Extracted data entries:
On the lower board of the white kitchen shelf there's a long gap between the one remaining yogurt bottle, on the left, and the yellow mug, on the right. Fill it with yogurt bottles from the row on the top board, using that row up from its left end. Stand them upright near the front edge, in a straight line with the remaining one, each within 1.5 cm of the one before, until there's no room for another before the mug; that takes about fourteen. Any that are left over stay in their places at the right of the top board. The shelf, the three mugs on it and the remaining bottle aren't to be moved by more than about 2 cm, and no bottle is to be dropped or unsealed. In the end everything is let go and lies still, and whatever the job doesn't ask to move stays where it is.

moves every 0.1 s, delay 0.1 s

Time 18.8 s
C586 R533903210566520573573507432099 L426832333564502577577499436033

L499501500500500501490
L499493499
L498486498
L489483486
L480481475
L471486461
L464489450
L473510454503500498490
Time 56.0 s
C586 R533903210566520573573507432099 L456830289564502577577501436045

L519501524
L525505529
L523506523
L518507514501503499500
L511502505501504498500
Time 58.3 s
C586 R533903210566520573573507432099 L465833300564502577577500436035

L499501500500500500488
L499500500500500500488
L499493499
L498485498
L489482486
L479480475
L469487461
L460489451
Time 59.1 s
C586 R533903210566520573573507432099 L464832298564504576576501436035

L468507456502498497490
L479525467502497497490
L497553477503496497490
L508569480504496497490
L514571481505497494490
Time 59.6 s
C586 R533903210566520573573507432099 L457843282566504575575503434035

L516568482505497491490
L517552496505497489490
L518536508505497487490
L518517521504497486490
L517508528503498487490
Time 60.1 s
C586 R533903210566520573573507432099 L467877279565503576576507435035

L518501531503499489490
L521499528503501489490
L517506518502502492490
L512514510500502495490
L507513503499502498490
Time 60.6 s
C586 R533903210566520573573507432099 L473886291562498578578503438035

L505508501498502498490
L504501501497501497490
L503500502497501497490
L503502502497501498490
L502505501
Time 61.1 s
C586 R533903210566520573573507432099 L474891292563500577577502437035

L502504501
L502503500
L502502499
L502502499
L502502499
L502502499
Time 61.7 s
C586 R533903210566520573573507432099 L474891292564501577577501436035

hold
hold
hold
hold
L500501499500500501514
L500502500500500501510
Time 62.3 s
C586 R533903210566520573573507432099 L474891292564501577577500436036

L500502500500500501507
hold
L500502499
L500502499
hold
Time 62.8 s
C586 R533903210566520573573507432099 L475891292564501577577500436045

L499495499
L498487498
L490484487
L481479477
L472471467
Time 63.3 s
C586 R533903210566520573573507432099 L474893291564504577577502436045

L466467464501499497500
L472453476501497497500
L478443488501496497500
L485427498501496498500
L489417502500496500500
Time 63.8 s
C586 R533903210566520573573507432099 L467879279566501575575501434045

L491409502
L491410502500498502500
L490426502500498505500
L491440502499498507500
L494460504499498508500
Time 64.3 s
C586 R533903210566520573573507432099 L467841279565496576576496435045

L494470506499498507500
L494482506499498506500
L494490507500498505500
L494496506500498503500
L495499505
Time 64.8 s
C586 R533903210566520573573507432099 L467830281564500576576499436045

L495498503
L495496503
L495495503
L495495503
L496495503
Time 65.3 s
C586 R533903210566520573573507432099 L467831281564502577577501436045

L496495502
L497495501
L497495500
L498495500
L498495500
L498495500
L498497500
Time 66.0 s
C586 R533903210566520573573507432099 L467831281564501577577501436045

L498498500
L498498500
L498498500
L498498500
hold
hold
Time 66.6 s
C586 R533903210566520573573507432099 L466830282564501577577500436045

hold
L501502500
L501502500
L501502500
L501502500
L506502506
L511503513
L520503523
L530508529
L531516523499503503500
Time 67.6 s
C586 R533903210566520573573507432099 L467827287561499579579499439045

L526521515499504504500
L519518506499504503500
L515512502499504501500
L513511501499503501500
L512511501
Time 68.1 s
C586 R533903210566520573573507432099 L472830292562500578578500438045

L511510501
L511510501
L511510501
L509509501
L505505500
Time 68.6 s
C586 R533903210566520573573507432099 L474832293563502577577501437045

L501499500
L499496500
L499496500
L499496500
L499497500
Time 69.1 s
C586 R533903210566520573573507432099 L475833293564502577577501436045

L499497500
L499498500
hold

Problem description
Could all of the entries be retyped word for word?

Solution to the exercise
On the lower board of the white kitchen shelf there's a long gap between the one remaining yogurt bottle, on the left, and the yellow mug, on the right. Fill it with yogurt bottles from the row on the top board, using that row up from its left end. Stand them upright near the front edge, in a straight line with the remaining one, each within 1.5 cm of the one before, until there's no room for another before the mug; that takes about fourteen. Any that are left over stay in their places at the right of the top board. The shelf, the three mugs on it and the remaining bottle aren't to be moved by more than about 2 cm, and no bottle is to be dropped or unsealed. In the end everything is let go and lies still, and whatever the job doesn't ask to move stays where it is.

moves every 0.1 s, delay 0.1 s

Time 18.8 s
C586 R533903210566520573573507432099 L426832333564502577577499436033

L499501500500500501490
L499493499
L498486498
L489483486
L480481475
L471486461
L464489450
L473510454503500498490
Time 56.0 s
C586 R533903210566520573573507432099 L456830289564502577577501436045

L519501524
L525505529
L523506523
L518507514501503499500
L511502505501504498500
Time 58.3 s
C586 R533903210566520573573507432099 L465833300564502577577500436035

L499501500500500500488
L499500500500500500488
L499493499
L498485498
L489482486
L479480475
L469487461
L460489451
Time 59.1 s
C586 R533903210566520573573507432099 L464832298564504576576501436035

L468507456502498497490
L479525467502497497490
L497553477503496497490
L508569480504496497490
L514571481505497494490
Time 59.6 s
C586 R533903210566520573573507432099 L457843282566504575575503434035

L516568482505497491490
L517552496505497489490
L518536508505497487490
L518517521504497486490
L517508528503498487490
Time 60.1 s
C586 R533903210566520573573507432099 L467877279565503576576507435035

L518501531503499489490
L521499528503501489490
L517506518502502492490
L512514510500502495490
L507513503499502498490
Time 60.6 s
C586 R533903210566520573573507432099 L473886291562498578578503438035

L505508501498502498490
L504501501497501497490
L503500502497501497490
L503502502497501498490
L502505501
Time 61.1 s
C586 R533903210566520573573507432099 L474891292563500577577502437035

L502504501
L502503500
L502502499
L502502499
L502502499
L502502499
Time 61.7 s
C586 R533903210566520573573507432099 L474891292564501577577501436035

hold
hold
hold
hold
L500501499500500501514
L500502500500500501510
Time 62.3 s
C586 R533903210566520573573507432099 L474891292564501577577500436036

L500502500500500501507
hold
L500502499
L500502499
hold
Time 62.8 s
C586 R533903210566520573573507432099 L475891292564501577577500436045

L499495499
L498487498
L490484487
L481479477
L472471467
Time 63.3 s
C586 R533903210566520573573507432099 L474893291564504577577502436045

L466467464501499497500
L472453476501497497500
L478443488501496497500
L485427498501496498500
L489417502500496500500
Time 63.8 s
C586 R533903210566520573573507432099 L467879279566501575575501434045

L491409502
L491410502500498502500
L490426502500498505500
L491440502499498507500
L494460504499498508500
Time 64.3 s
C586 R533903210566520573573507432099 L467841279565496576576496435045

L494470506499498507500
L494482506499498506500
L494490507500498505500
L494496506500498503500
L495499505
Time 64.8 s
C586 R533903210566520573573507432099 L467830281564500576576499436045

L495498503
L495496503
L495495503
L495495503
L496495503
Time 65.3 s
C586 R533903210566520573573507432099 L467831281564502577577501436045

L496495502
L497495501
L497495500
L498495500
L498495500
L498495500
L498497500
Time 66.0 s
C586 R533903210566520573573507432099 L467831281564501577577501436045

L498498500
L498498500
L498498500
L498498500
hold
hold
Time 66.6 s
C586 R533903210566520573573507432099 L466830282564501577577500436045

hold
L501502500
L501502500
L501502500
L501502500
L506502506
L511503513
L520503523
L530508529
L531516523499503503500
Time 67.6 s
C586 R533903210566520573573507432099 L467827287561499579579499439045

L526521515499504504500
L519518506499504503500
L515512502499504501500
L513511501499503501500
L512511501
Time 68.1 s
C586 R533903210566520573573507432099 L472830292562500578578500438045

L511510501
L511510501
L511510501
L509509501
L505505500
Time 68.6 s
C586 R533903210566520573573507432099 L474832293563502577577501437045

L501499500
L499496500
L499496500
L499496500
L499497500
Time 69.1 s
C586 R533903210566520573573507432099 L475833293564502577577501436045

L499497500
L499498500
hold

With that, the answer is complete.